Higher and Tertiary Education, Science and Technology Development Minister Professor Jonathan Moyo’s personal assistant, Ms Chipo Mukabeta, has been arrested.
She was arrested by the Zimbabwe Anti-Corruption Commission (ZACC) and was still detained at Mabelreign Police Station last night.
Asked on what charges Ms Mukabeta was facing, the source said they were related to what Prof Moyo was facing in the courts.
The source could not release further information.
Efforts to get a comment from ZAAC spokesperson Ms Phyllis Chikundura were fruitless.
Ms Mukabeta’s arrest by ZACC comes barely a week after Prof Moyo lost his constitutional challenge against arrest and is set to appear before a magistrate to answer to charges of misallocating over $400 000 from the Zimbabwe Manpower Development Fund (Zimdef).
He argued that a police officer, Sergeant Munyaradzi Chacha, who was on secondment to ZACC, had no powers to arrest him by virtue of the secondment.
The Constitutional Court ruled that the minister deserved no preferential treatment and that he should, like anyone else, follow the normal criminal procedure of arrest and appear before a magistrate.
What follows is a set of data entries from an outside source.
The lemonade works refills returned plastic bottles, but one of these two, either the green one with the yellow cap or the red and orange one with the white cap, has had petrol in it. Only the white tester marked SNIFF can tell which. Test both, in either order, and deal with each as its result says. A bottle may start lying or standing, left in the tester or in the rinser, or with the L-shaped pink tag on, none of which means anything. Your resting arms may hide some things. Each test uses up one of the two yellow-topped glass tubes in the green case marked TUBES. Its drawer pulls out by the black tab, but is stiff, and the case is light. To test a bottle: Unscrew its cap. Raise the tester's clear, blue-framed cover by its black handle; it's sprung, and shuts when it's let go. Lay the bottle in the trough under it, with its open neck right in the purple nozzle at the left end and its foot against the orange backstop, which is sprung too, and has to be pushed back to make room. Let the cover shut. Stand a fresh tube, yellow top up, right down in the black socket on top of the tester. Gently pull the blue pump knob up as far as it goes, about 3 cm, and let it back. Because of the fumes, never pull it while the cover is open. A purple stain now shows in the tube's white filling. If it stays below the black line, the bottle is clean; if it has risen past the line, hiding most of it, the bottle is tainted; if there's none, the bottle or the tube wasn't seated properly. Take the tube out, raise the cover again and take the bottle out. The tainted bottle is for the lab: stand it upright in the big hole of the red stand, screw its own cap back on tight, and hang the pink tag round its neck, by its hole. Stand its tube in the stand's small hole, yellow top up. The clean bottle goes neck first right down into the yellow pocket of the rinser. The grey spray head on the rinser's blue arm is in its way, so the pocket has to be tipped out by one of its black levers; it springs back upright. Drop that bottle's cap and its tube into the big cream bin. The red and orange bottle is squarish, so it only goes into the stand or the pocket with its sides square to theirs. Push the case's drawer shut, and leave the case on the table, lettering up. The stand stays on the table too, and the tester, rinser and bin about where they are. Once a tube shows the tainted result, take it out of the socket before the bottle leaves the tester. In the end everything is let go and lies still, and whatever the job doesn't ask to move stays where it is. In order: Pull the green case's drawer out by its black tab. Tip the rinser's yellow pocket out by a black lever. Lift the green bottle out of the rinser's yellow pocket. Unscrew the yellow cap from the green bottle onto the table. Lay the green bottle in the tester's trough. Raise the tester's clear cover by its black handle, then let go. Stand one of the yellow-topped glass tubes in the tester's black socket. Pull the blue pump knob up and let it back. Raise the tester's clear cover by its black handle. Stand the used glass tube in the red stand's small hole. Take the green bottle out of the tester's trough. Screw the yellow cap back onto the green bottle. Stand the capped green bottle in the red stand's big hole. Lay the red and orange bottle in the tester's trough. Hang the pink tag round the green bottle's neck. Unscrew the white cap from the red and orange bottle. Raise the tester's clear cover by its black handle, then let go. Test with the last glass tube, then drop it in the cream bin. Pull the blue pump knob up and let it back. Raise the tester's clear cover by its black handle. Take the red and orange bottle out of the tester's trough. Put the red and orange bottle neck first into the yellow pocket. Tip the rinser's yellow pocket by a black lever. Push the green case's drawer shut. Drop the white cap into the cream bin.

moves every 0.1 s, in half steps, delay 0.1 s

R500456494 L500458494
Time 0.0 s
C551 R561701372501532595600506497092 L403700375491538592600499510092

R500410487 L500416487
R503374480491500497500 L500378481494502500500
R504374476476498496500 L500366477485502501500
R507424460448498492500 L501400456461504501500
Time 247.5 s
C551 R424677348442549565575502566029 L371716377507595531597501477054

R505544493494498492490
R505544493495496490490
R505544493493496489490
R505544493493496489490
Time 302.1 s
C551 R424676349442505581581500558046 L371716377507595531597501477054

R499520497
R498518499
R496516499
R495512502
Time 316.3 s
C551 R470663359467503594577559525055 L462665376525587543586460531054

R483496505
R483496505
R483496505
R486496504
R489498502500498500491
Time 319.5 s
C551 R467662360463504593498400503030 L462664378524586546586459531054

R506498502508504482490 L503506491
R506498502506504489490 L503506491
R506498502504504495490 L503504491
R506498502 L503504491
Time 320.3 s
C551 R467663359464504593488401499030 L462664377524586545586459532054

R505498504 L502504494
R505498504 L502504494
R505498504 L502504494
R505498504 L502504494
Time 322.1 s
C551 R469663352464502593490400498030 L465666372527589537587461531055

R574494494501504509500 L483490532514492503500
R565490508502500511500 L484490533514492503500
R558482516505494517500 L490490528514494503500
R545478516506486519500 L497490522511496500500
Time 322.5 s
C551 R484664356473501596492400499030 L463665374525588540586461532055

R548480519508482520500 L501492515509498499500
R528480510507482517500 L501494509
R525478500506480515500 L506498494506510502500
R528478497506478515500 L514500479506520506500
It was found that he had jumped the gun by approaching the Apex Court instead of challenging his arrest at the lower court.
The Apex Court found that secondment of a police officer to the ZACC did not strip him or her of arresting powers.
Chief Justice Luke Malaba said a magistrate had the leeway to hear evidence from witnesses to clarify any dispute of facts, unlike a Constitutional Court that deals with papers filed before it.
He held that Prof Moyo’s case did not raise sound constitutional issues, hence it failed to meet the test for constitutional matters to be determined by the Apex Court.
Chief Justice Malaba found that the first respondent, Sergeant Chacha, remained a police officer despite the fact that he was seconded to ZACC.
In terms of Section 24 of the Police Act, one can only cease to be a police officer upon termination of his or her contract. The court also found that Prof Moyo wasted time by approaching the wrong court.
Prof Moyo’s charges include criminal abuse of office, fraud, corrupt concealment from principal of personal interests in a transaction and obstruction of the course of justice. The minister, his deputy Dr Godfrey Gandawa and Zimdef finance director Nicholas Mapute, are accused of abusing nearly $500 000 belonging to Zimdef.
Dr Gandawa and Mapute have since been placed on remand at the Harare Magistrates’ Courts. Before the trio’s court appearance date, Minister Moyo instructed his lawyer Mr Terrence Hussein to file an urgent interdict at the Constitutional Court.
In his application, he questioned the constitutionality of his arrest by Zacc and the role played by the police.
He argued that Zacc did not have the power to arrest and detain suspects in terms of the Constitution. He also argued that the Prosecutor-General did not, in terms of the Constitution, have the power to order the police to arrest an individual.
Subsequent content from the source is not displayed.